Cuando terminó me percaté de que en ningún momento el chico tenebroso se rió. ¿Será verdad eso que dicen que si no tienes alma la risa no te sale? (creo que los Simpsons ya me atrofiaron el cerebro). Pero en toda la película no hizo ninguna mueca, nada… ¿será que la estaba viendo o simplemente sabía como dormir con los ojos abiertos?

- ¡que chistoso!- reía a carcajadas Clari- ¡Lo amo, Jim Carrie es lo más!- daba saltitos agarrada del brazo del futbolista. Parece que hicieron más que ver la película. -pero tengo un poco de hambre. ¿A dónde vamos a ir a comer?-cuestionó. Ella quería seguir con esto pero yo ya estaba cansada de estar con el corazón en la boca.

-yo tengo que levantarme temprano mañana. Tengo que terminar de hace un trabajo y eso.- comencé a caminar hacia atrás.

-ah… bueno… voy contigo Mari… Nos vem-

-no, no. Quédate con Marcos y Alex. Yo voy sola. No te preocupes. No es tan lejos.

-pero es peligroso que vayas sola. Ya es tarde.- Marcos me observaba preocupado.

- tomaré un taxi. No se preocu-

- Estabas sin dinero. ¿Lo recuerdas?- esta vez fue Alex quien dio en el clavo mientras escribía en su celular nuevamente.

-eh…-¡¿por qué tenía que abrir la boca?! Espectro metido.

-Que te acompañe Alex, él sabe karate y esas cosas. – perfecto, me iba a matar con algún movimiento de karate mientras yo rogara por mi vida. Esto se ponía cada vez mejor…

El nombrado se coloco a mi lado mientras seguía escribiendo en el celular.

-nos vemos chicos. Cuídense- saludó Clari mientras se prendía más del musculoso brazo de Marcos.

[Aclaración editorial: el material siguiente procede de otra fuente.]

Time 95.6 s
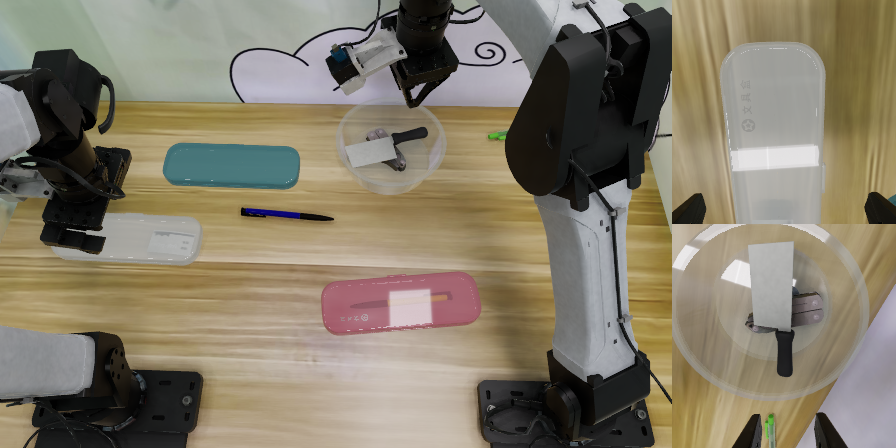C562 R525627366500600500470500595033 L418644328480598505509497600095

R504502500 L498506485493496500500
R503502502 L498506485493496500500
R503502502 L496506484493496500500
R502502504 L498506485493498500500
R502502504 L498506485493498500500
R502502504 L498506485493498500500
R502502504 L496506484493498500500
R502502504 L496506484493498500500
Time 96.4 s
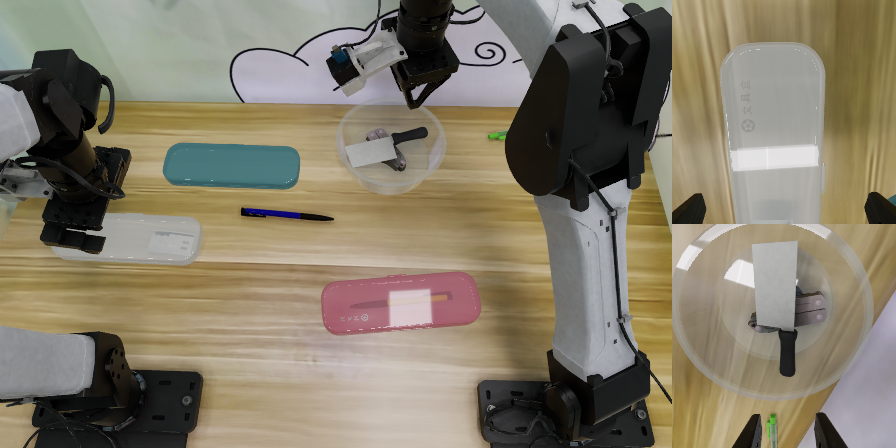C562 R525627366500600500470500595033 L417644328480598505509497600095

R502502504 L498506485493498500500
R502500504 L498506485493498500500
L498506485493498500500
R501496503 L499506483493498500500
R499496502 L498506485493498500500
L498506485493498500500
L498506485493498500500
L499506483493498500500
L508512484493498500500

La pareja se perdió de vista mientras yo sentía las luces de la calle parpadear y la sensación de que la gente ya no pasaba por ahí.

Alex había comenzado a caminar en dirección a mi departamento sin previo aviso. Yo intenté seguirlo a duras penas. A pesar de que me diera miedo ese chico, me daba más miedo que alguien pudiera violarme o robarme las pocas cosas que llevaba.

Una vez que llegamos hasta mi casa, Alex observó lo agitada y transpirada que estaba. Si, hacia calor pero también tuve que correr para alcanzar al espectro viviente que caminaba dando largas zancadas.

-parece que no estas en estado físico.- Sonrió de medio lado viendo como mi expresión era de odio hacia su comentario.

-se suponía que me estabas acompañando, no que corríamos carreras.- solté furiosa mirándolo a los ojos. Él me observó por un minuto mientras seguía con su media sonrisa burlona.

-nos vemos.- dijo finalmente dándose la vuelta y caminando lentamente.

- gracias… -susurré al aire.

El joven tenebroso ya se había ido. ¿Por qué era tan raro ese chico?